Where does this leave us? On GeckoTerminal, we now track over 5.5 million tokens, with over 600,000 new tokens created in January. At this rate, we’ll easily pass 1 billion tokens in the next five years.

Going back to my earlier point, this means there will be a ton of tokens and projects vying for our attention (and money). It will be interesting to see how these projects stand out. What we have seen with Meme Coin over the past twelve months may just be a precursor to things to come, with only the highest quality projects or tokens making it to the top.
Some Final Thoughts on the Current Market
Trump came into office promising some major reforms to the US government, and he does seem to be moving full steam ahead in implementing some of those reforms, both domestically and on the international stage. While DOGE (Department of Government Efficiency, not the meme coin) and Elon Musk are making massive cuts to the federal government, Trump’s moves in imposing trade tariffs, as well as his ongoing role in the Russia-Ukraine peace talks, have shaken the market.

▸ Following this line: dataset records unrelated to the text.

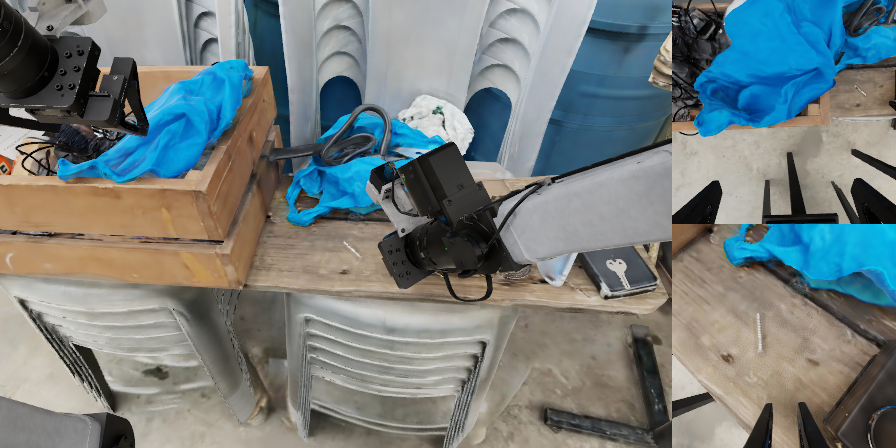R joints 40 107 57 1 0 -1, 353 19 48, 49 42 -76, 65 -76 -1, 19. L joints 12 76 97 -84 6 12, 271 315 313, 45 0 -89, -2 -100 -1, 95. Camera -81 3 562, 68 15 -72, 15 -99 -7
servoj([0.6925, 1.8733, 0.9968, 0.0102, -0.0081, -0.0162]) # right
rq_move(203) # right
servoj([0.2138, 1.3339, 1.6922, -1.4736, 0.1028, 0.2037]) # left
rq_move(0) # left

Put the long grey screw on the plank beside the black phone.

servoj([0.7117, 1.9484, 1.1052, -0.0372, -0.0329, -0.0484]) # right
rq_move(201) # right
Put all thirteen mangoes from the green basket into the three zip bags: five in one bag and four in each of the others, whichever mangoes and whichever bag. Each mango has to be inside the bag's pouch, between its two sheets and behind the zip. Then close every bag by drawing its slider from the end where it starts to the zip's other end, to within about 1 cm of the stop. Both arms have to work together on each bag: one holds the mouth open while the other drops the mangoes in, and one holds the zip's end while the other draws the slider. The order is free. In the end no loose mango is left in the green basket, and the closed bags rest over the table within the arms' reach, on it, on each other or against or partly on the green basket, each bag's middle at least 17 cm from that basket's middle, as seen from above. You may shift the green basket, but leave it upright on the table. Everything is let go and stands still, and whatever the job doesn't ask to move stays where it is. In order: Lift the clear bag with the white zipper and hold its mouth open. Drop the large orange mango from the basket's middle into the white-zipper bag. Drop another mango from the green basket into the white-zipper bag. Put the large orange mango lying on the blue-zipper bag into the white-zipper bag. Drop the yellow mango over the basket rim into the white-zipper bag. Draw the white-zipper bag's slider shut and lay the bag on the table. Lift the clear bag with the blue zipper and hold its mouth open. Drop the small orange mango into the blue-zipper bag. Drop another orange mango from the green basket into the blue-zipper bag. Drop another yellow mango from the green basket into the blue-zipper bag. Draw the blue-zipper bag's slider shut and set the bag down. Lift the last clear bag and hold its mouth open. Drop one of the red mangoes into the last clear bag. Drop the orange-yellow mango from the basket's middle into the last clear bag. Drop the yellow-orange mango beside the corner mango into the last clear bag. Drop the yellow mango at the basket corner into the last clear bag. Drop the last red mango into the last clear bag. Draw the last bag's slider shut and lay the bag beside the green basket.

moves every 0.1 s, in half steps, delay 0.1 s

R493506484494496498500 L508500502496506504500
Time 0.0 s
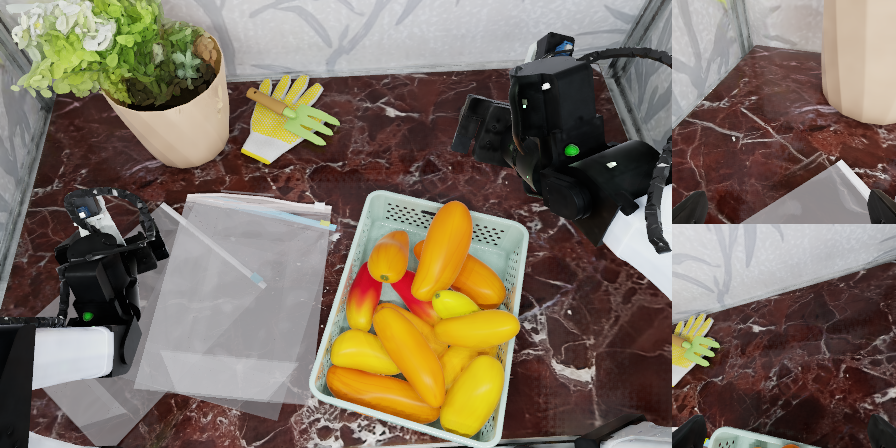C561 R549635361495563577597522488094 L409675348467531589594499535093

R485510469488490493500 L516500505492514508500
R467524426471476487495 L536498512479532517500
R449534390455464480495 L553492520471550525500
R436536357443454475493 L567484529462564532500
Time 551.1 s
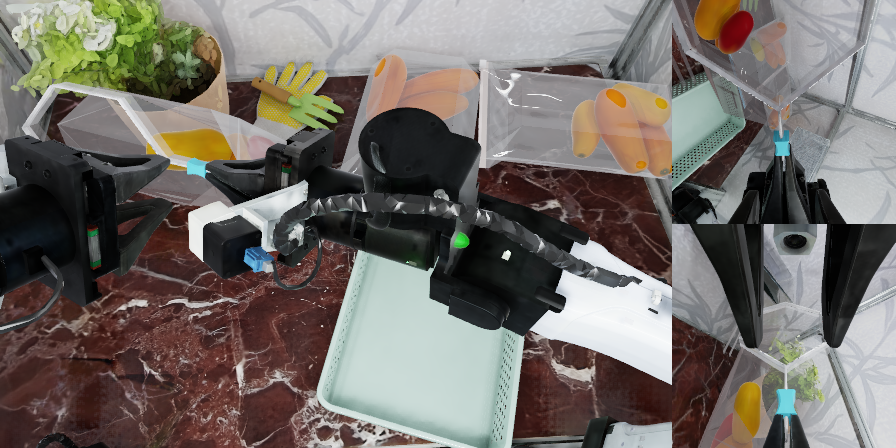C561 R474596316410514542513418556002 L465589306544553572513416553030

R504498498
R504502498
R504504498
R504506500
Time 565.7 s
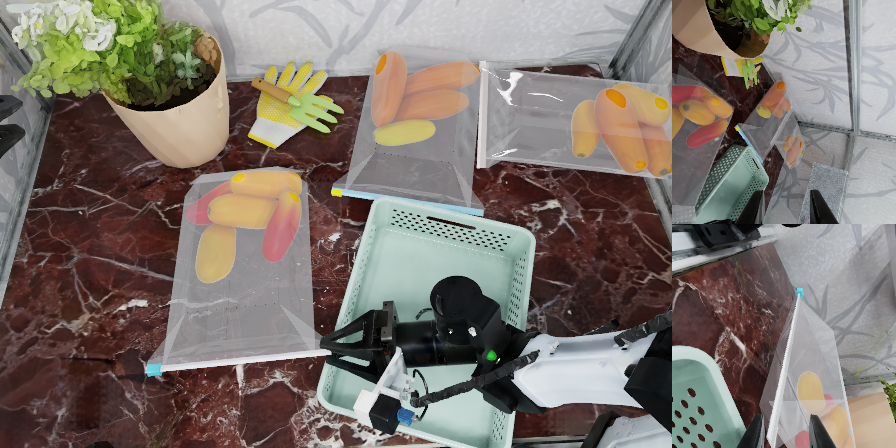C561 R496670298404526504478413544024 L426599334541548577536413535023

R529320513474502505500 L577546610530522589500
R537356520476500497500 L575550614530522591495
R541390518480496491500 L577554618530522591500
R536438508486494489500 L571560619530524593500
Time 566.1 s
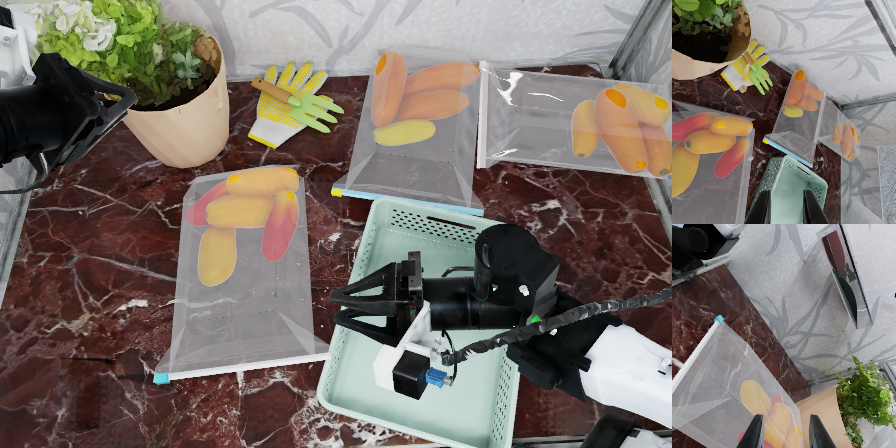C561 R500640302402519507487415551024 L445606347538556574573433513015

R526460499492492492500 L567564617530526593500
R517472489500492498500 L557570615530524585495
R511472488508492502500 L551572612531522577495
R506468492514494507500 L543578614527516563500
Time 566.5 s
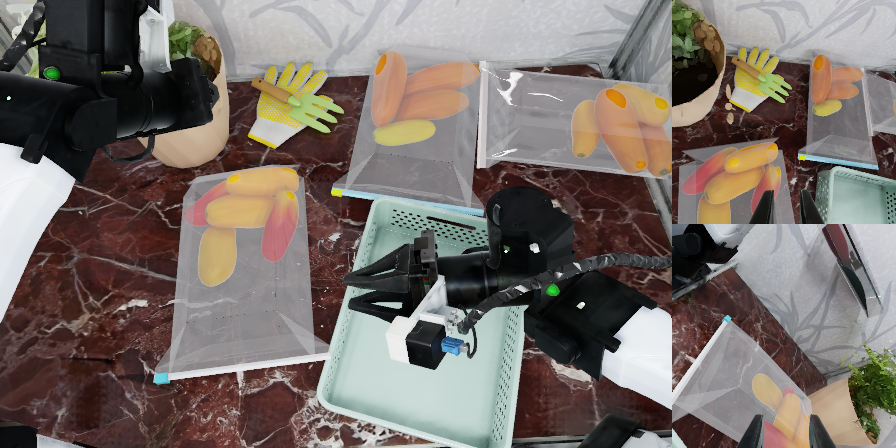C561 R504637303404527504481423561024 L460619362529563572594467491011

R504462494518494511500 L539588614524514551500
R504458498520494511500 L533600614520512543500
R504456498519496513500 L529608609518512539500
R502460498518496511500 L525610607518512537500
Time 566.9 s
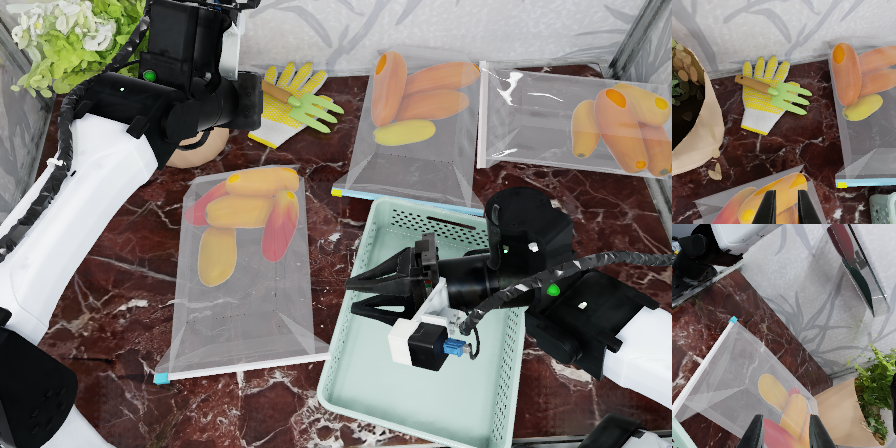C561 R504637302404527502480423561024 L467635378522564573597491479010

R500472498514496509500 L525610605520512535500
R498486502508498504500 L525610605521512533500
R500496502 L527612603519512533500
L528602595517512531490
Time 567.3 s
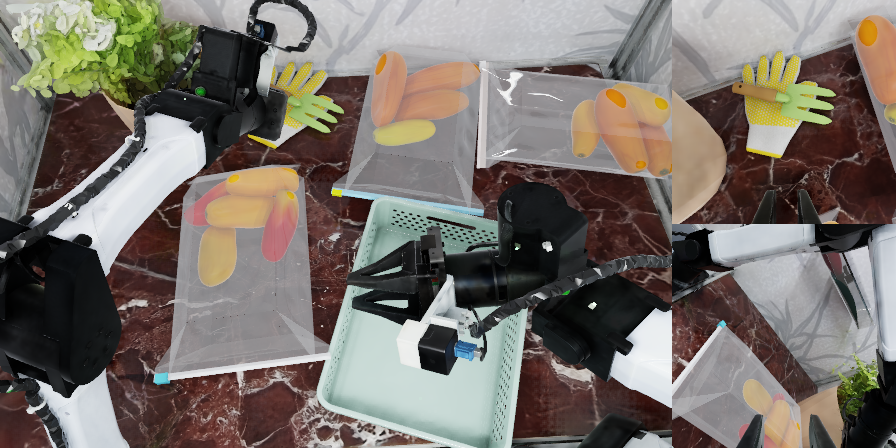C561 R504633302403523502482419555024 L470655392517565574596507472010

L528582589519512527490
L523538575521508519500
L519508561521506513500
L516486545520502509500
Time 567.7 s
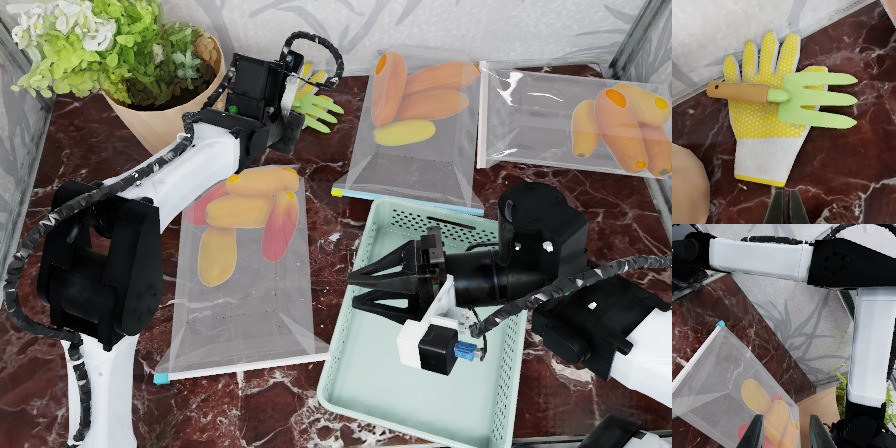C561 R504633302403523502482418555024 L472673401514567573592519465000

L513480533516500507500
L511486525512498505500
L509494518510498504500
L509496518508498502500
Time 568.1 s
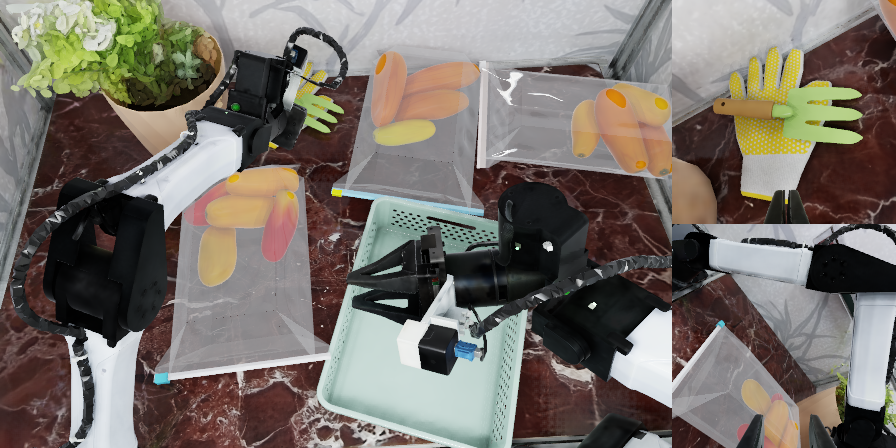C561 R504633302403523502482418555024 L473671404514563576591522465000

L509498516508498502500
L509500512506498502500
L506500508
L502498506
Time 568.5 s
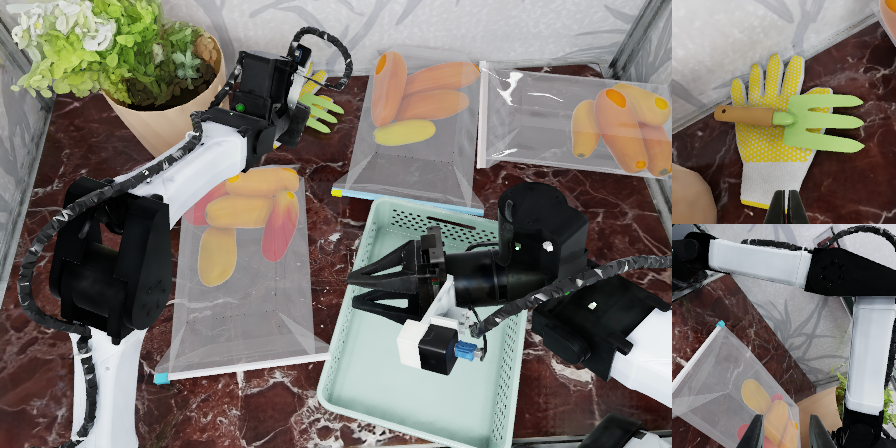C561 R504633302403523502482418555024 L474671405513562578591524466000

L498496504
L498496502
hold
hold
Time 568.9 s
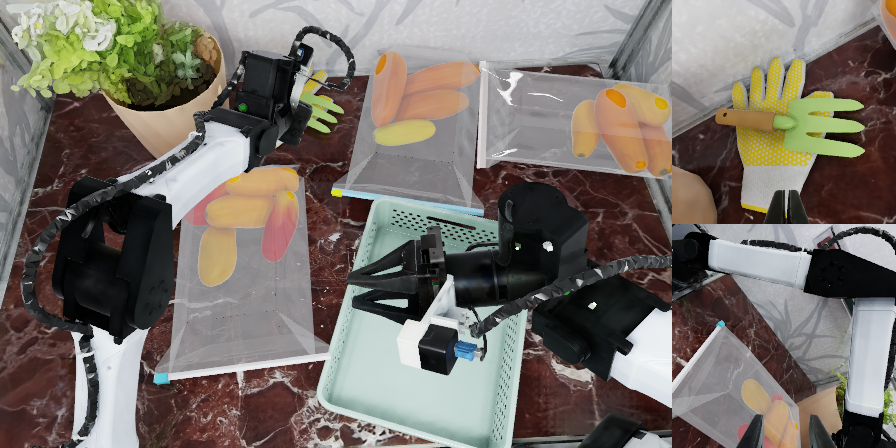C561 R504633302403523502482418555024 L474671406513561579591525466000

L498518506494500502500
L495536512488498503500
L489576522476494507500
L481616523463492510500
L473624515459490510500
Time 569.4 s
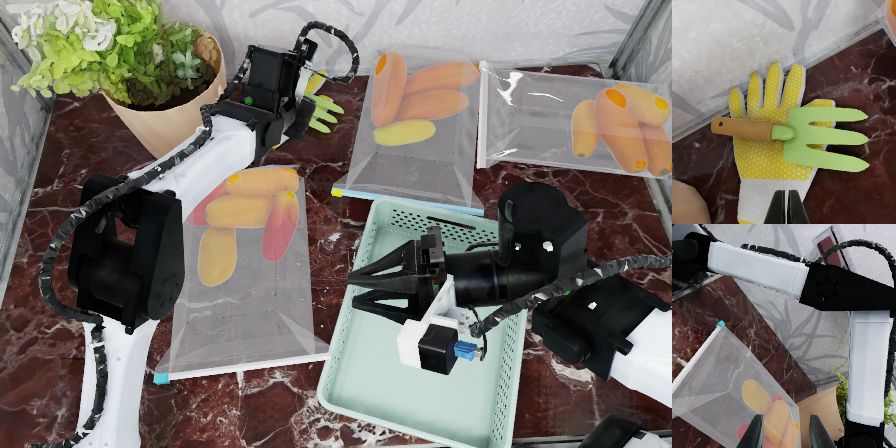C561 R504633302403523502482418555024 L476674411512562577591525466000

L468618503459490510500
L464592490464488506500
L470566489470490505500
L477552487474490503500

The S&P 500 has plunged about 5% over the past month, and cryptocurrencies have not been immune. In the same period, Bitcoin has fallen more than 20% from over $100,000 to its current $87,000, and not even Trump’s unexpected remarks about strategic cryptocurrency reserves could stem the losses.
For those who have been around for a while, though, you’ll know that even in a bull market, it’s never a straight line up. Even in the last cycle, $BTC experienced multiple 20%+ pullbacks on the way up to its previous high of $69,000, so volatility is certain to be expected. Some CT folks, including Arthur Hayes, have suggested that the current drop could take it as low as $70,000, which wouldn’t surprise me too much.
I do believe we are still in a bull cycle, we are just experiencing a short term shock. The meme market may die in the short term, but there is strong institutional interest in $BTC. Don't forget, just a month or two ago, institutions like Standard Chartered and Bitwise were calling for $200,000 BTC. There will be more to this cycle, so stay safe and don't go broke too soon.